= Carbon8 Aggregates =

Carbon8 Aggregates Ltd is a British company which applies patented "accelerated carbonation technology" to solidify waste residues produced by the incineration of garbage. Carbon8's accelerated carbonation processes make the wastes of garbage incineration cheaper to dispose of and produce aggregates which can then be used as construction materials. Carbon8 aggregates claim to be the world's first carbon negative aggregates. In 2012, the University of Greenwich said that the processes commercialised by Carbon8 Aggregates and its affiliate Carbon8 Systems also had potential use in the management of nuclear wastes. As of 2015, Carbon8 Aggregates are producing aggregates at a facility in Brandon, Suffolk and another facility at Avonmouth near Bristol is under construction.

== History ==
Accelerated Carbonation Technology (ACT) was first developed by researchers working at UCL and the University of Greenwich. Research into the use of ACT in the treatment of municipal solid waste was received in 2002 and augmented with further industrial funding. Dr Colin Hills, Director of the Centre for Contaminated Land Remediation at the University of Greenwich' was responsible for patenting Accelerated Carbonation Technology (ACT). In 2006 the company Carbon8 Systems Ltd was created to commercialise the processes for waste treatment applications with the University of Greenwich retaining a "significant" stake in the new company. Hills became the Technical Director of Carbon8 Systems and chemical engineer Stefaan Simons became the company's Director of Engineering. Paula Carey became its Managing Director in 2007.

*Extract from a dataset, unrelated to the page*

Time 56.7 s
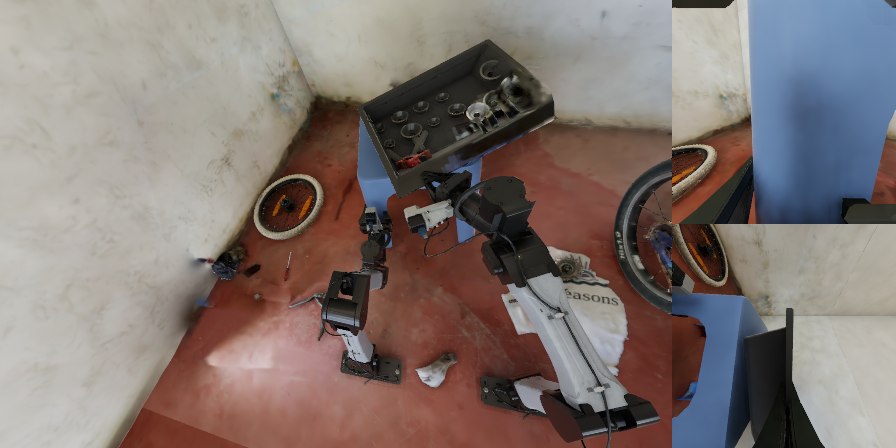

The commercial prospects of ACT attracted the interest of Grundon Waste Management, which subsequently invested millions of pounds in the establishment of a new company, Carbon8 Aggregates Ltd. The company was founded in May 2010 and the first location to commercially utilise Carbon8 technology was Grundon's energy-from-waste plant at Colnbrook.

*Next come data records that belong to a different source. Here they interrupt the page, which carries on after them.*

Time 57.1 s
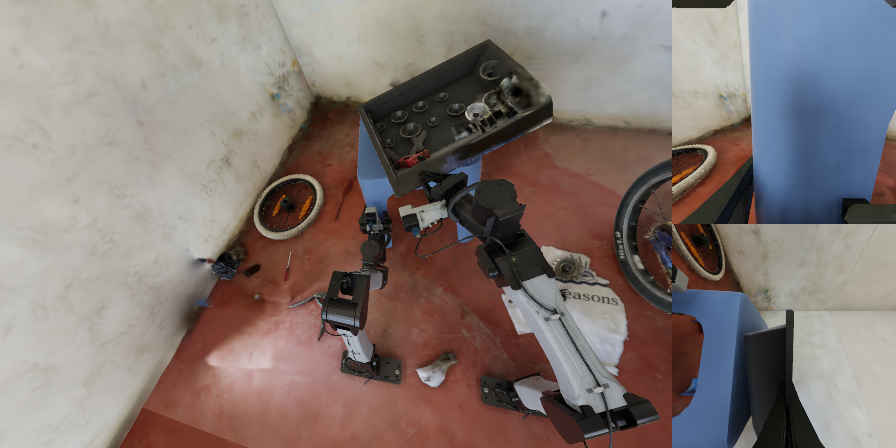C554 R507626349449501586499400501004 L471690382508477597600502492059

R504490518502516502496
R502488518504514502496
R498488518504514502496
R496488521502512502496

In 2012, an accelerated carbonation plant was commissioned in Brandon, Suffolk, beside Lignacite's masonry plant. A partnership between Carbon8 Aggregates Ltd and Lignacite Ltd resulted in the development of the Carbon Buster building block. The block was claimed by its inventors to be the first carbon-negative building material of its kind. In 2014, a second line was added to the plant, to meet increasing demand. The plant in Brandon receives flue gas treatment (FGT) residues from the Colnbrook incinerator to process into Carbon Buster blocks.

Another Carbon8 Aggregates (C8A) plant was approved for construction at Avondale near Bristol in January 2015.